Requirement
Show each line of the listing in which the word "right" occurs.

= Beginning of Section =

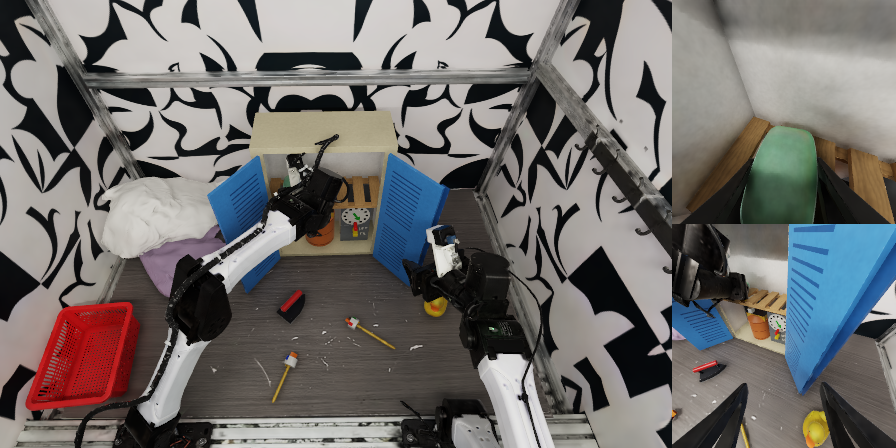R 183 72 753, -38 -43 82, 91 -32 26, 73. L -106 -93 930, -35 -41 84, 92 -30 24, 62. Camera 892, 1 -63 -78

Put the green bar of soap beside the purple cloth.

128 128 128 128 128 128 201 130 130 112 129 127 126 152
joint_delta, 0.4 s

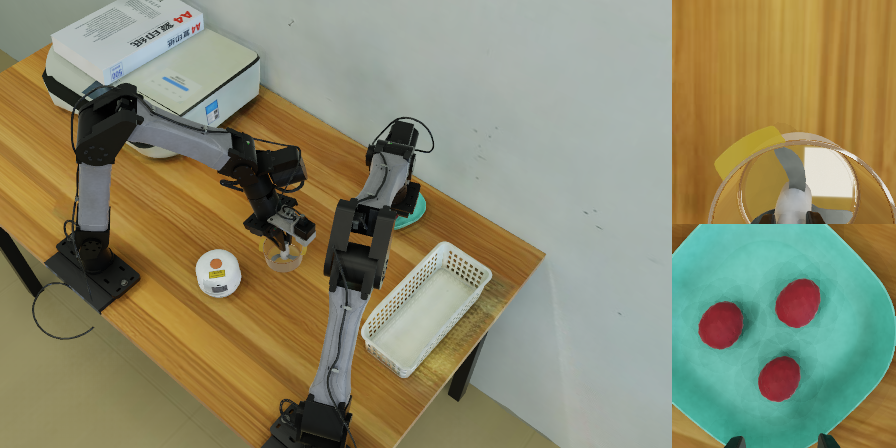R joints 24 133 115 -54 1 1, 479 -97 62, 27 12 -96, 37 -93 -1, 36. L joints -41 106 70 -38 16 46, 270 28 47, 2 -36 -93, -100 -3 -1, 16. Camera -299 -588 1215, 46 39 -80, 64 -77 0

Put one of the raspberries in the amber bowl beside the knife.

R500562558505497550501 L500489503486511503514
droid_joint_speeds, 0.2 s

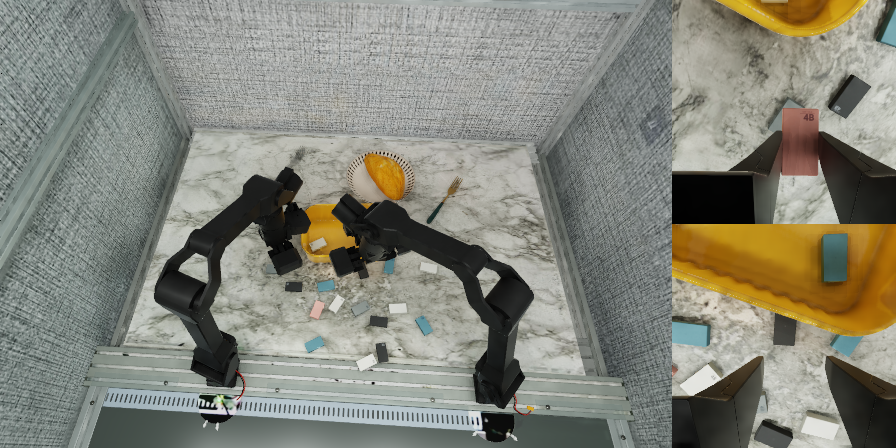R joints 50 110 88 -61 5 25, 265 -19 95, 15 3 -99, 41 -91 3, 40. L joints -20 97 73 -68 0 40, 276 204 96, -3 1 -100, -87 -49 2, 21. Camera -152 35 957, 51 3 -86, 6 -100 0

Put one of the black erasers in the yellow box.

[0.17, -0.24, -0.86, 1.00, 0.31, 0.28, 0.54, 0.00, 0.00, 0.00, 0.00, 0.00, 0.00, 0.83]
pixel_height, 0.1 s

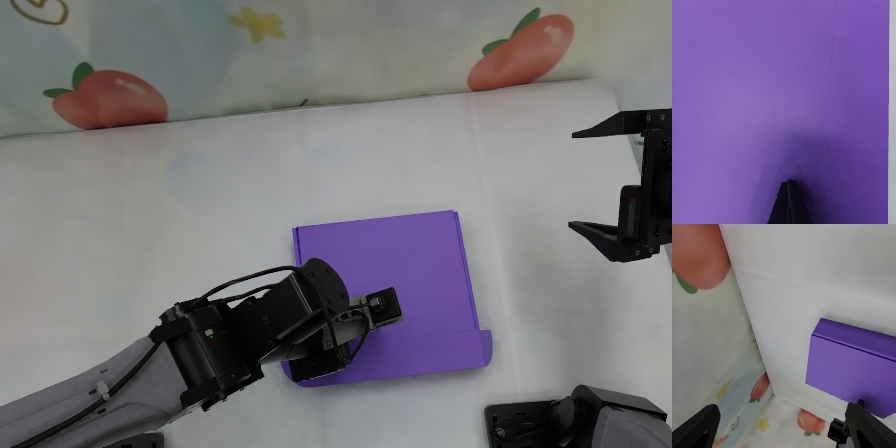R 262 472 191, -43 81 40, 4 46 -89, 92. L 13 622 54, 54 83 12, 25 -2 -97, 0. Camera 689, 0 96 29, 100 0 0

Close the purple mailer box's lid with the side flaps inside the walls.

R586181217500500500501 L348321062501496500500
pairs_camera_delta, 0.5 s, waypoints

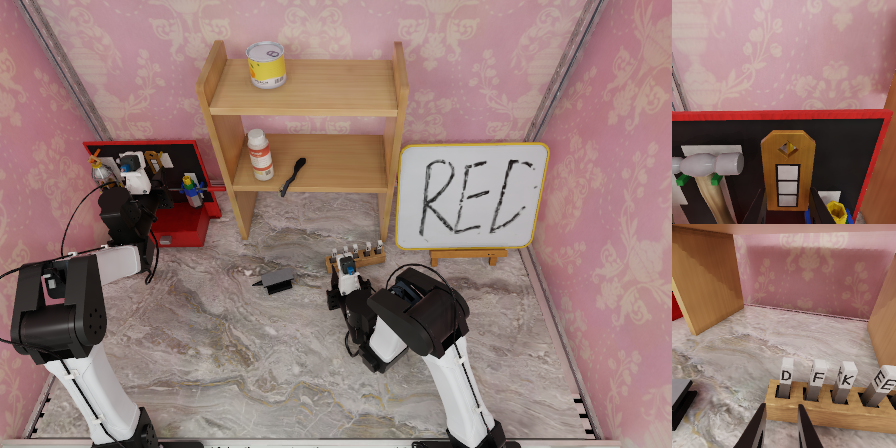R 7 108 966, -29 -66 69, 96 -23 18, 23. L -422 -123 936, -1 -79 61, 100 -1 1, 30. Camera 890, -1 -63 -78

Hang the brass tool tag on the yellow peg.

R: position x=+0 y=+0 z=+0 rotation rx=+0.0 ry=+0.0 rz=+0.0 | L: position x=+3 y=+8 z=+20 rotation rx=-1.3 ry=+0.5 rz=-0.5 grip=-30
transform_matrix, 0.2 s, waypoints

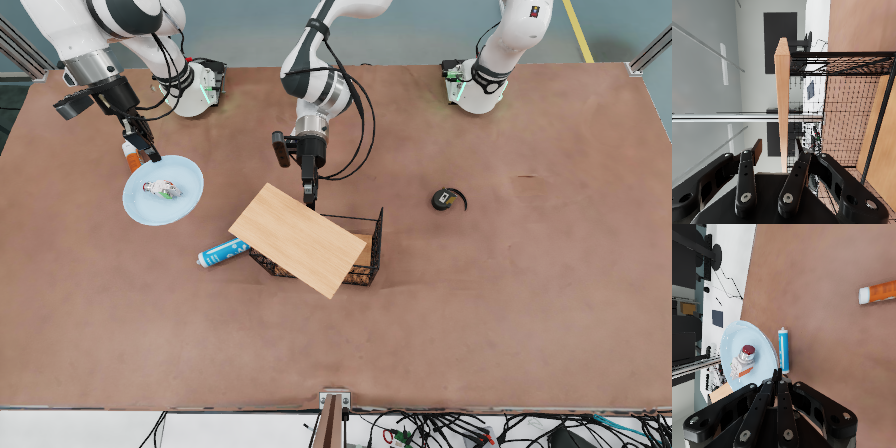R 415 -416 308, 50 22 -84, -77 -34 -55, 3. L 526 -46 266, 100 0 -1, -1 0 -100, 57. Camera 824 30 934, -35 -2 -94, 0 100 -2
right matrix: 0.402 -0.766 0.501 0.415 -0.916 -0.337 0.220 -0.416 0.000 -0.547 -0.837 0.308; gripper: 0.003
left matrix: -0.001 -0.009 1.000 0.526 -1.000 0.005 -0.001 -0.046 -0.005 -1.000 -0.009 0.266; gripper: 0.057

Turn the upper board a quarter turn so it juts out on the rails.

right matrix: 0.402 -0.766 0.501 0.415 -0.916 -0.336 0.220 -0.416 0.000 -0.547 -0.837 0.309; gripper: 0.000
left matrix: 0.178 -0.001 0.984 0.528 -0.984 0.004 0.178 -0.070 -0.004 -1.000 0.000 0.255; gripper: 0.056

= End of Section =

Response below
right matrix: 0.402 -0.766 0.501 0.415 -0.916 -0.337 0.220 -0.416 0.000 -0.547 -0.837 0.308; gripper: 0.003
right matrix: 0.402 -0.766 0.501 0.415 -0.916 -0.336 0.220 -0.416 0.000 -0.547 -0.837 0.309; gripper: 0.000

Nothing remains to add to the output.